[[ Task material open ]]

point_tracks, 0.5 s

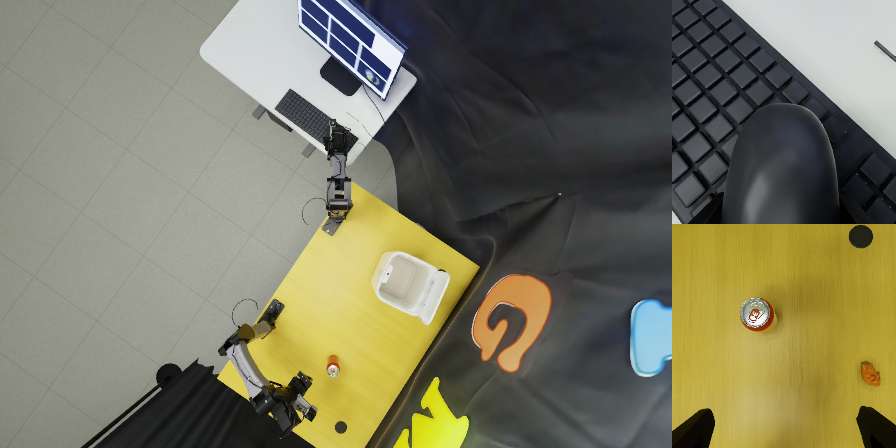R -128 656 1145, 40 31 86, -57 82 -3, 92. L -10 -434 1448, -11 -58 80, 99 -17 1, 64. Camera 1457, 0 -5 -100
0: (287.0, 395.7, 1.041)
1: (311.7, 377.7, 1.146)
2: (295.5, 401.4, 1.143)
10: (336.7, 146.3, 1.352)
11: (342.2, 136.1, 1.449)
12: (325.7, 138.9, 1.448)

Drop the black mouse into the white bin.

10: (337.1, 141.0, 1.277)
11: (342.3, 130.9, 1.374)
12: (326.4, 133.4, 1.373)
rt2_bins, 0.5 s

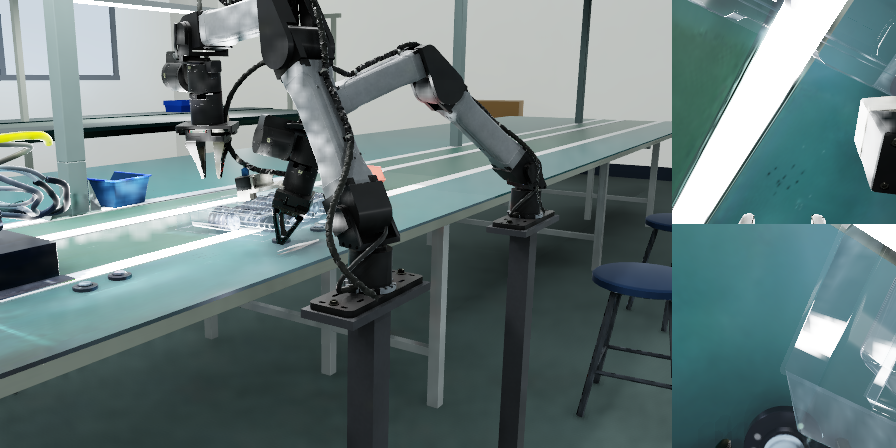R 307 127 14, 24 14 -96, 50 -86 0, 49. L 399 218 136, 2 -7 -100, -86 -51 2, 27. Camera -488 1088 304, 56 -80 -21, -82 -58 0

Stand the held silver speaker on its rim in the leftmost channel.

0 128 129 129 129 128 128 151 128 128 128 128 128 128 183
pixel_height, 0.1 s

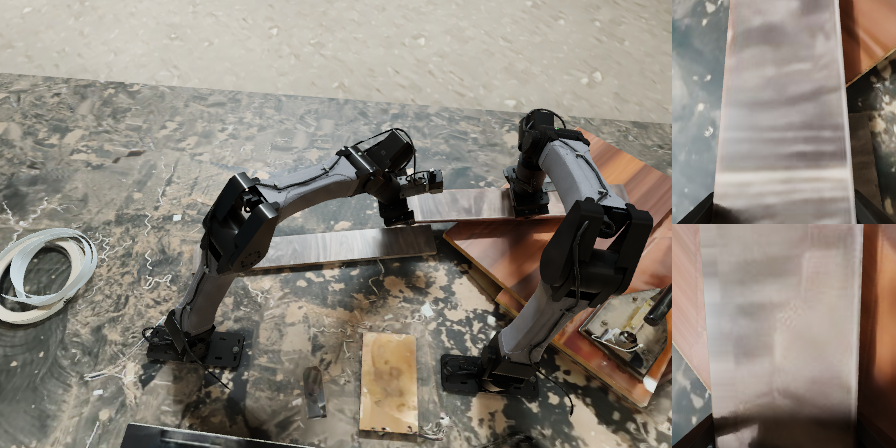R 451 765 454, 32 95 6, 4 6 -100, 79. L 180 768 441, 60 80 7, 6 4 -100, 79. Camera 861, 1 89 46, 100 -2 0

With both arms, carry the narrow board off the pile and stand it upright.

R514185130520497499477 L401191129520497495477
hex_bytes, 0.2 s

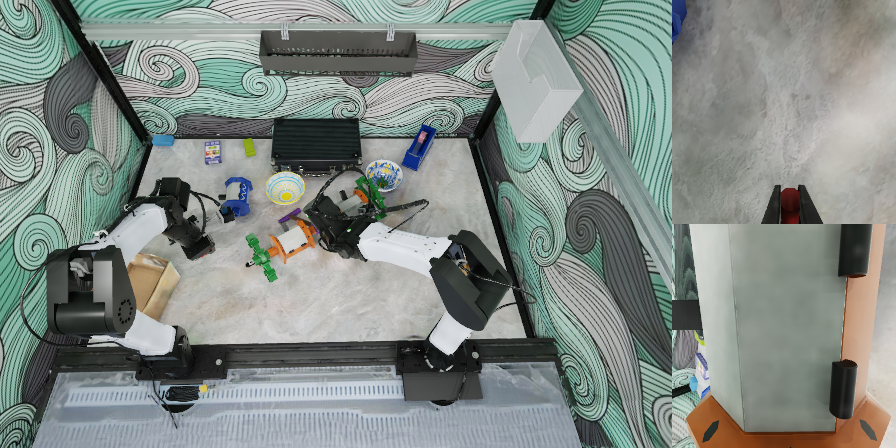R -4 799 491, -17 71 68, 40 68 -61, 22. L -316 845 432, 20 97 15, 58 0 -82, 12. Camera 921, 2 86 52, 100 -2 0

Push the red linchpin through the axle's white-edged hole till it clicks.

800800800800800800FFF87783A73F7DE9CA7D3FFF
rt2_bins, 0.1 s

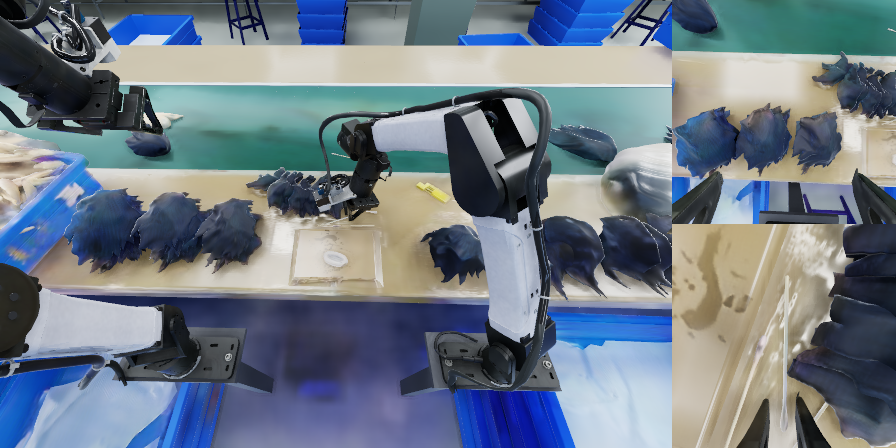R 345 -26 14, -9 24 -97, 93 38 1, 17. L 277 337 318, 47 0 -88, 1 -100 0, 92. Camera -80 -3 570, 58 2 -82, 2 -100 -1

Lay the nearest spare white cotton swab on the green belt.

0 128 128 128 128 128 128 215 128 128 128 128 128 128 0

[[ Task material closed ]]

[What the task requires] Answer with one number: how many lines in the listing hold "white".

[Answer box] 3